Heterologous expression of codon-optimised PsiH has been achieved in a IPTG-based induction system based on pCW-CYP26A. Following removal of the human cytochrome p450 2A6 from pCW-CYP26A to yield pUS381, codon-optimised PsiH was cloned into pUS381 to yield pUS383, which was then transformed into Escherichia coli BL21(DE3), co-transformed with chaperone plasmid pGro7 (Fig. 3).
A band consistent with expression of codon-optimised PsiH in cells induced with IPTG was observed on polyacrylamide gel electrophoresis (Fig. 4), however, these bands could not be confirmed by peptide mass fingerprinting.

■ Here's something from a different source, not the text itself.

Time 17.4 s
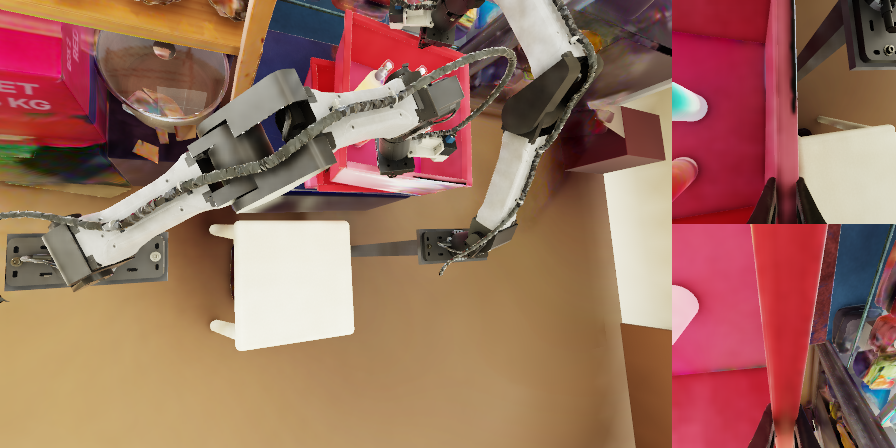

As indole, when hydroxylated, is converted into indigo pigment through autoxidation[3], we sought to test whether codon-optimised PsiH, like many cytochrome p450 enzymes[4], could catalyse this reaction. We conducted an indole assay on pCW-CYP26A, pUS381, pUS382, and pUS383, but only observed the production of pigment in pCW-CYP26A (Fig. 5).

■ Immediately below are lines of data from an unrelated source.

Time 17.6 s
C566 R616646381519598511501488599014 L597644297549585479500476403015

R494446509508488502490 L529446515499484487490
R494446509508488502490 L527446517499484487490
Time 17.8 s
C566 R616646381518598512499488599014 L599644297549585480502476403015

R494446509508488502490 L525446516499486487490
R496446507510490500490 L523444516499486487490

This result does not rule out the functionality of codon-optimised PsiH, as it is known that not all P450 enzymes catalyse the formation of indigo[4]. In order to confirm activity of PsiH, we conducted LC/MS on whole cell cultures of pUS382 that were provided with the codon-optimised PsiH substrate, tryptamine.

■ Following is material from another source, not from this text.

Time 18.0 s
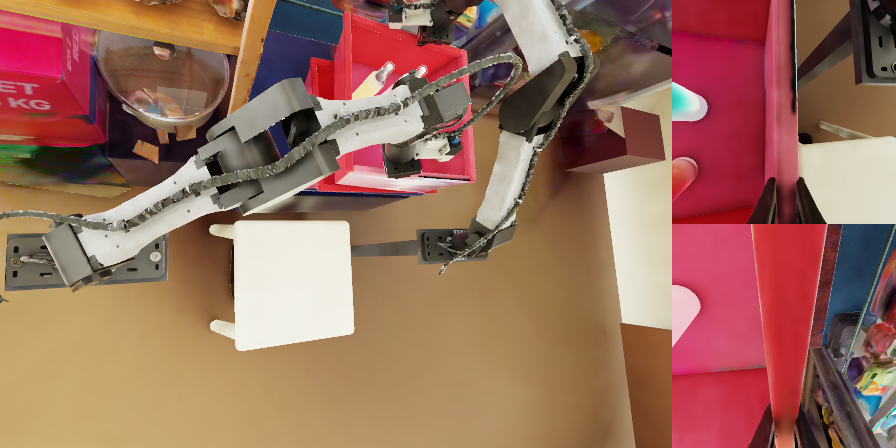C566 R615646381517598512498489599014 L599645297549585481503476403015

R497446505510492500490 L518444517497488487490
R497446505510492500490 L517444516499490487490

Retention time (min) | Signal/noise ratio | Measured m/z | Formula | Ion identity |
---|---|---|---|---|
0.57 | 5.8 | 271.0817 | C12H15O7 | unknown |
2.68 | 6.8 | 177.1023 | C10H13N2O | hydroxytryptamine |
5.47 | 26.5 | 161.1074 | C10H13N2 | tryptamine |
10.14 | 5.3 | 285.1335 | C14H21O6 | unknown |
10.14 | 5.3 | 285.1335 | C9H18N8OP | unknown |
Although we identified a hydroxytryptamine in the LC/MS results (Table 1), we could not confirm that this was due to the activity of PsiH, as we identified hydroxytryptamine in our tryptamine standards (Table 2).
2.62 | 3.3 | 177.1023 | C10H13N2O | hydroxytryptamine |
4.24 | 38.2 | 161.1075 | C10H13N2 | tryptamine |
We could not confirm the isomeric form of the hydroxytryptamine in this sample, but we speculate that it may be present in the standard due to autoxidation of tryptamine.
Sequence and Features
- 10COMPATIBLE WITH RFC[10]
- 12COMPATIBLE WITH RFC[12]
- 21COMPATIBLE WITH RFC[21]
- 23COMPATIBLE WITH RFC[23]
- 25COMPATIBLE WITH RFC[25]
- 1000COMPATIBLE WITH RFC[1000]
References
- ↑ Fricke, J., Blei, F. & Hoffmeister, D. Enzymatic Synthesis of Psilocybin. Angew Chem Int Ed Engl 56, 12352-12355 (2017).
- ↑ Artimo, P. et al. ExPASy: SIB bioinformatics resource portal. Nucleic Acids Res 40, W597-603 (2012).
- ↑ Banoglu, E., Jha, G.G. & King, R.S. Hepatic microsomal metabolism of indole to indoxyl, a precursor of indoxyl sulfate. Eur J Drug Metab Pharmacokinet 26, 235-40 (2001).
- ↑ 4.0 4.1 Gillam, E.M. & Guengerich, F.P. Exploiting the versatility of human cytochrome P450 enzymes: the promise of blue roses from biotechnology. IUBMB Life 52, 271-7 (2001).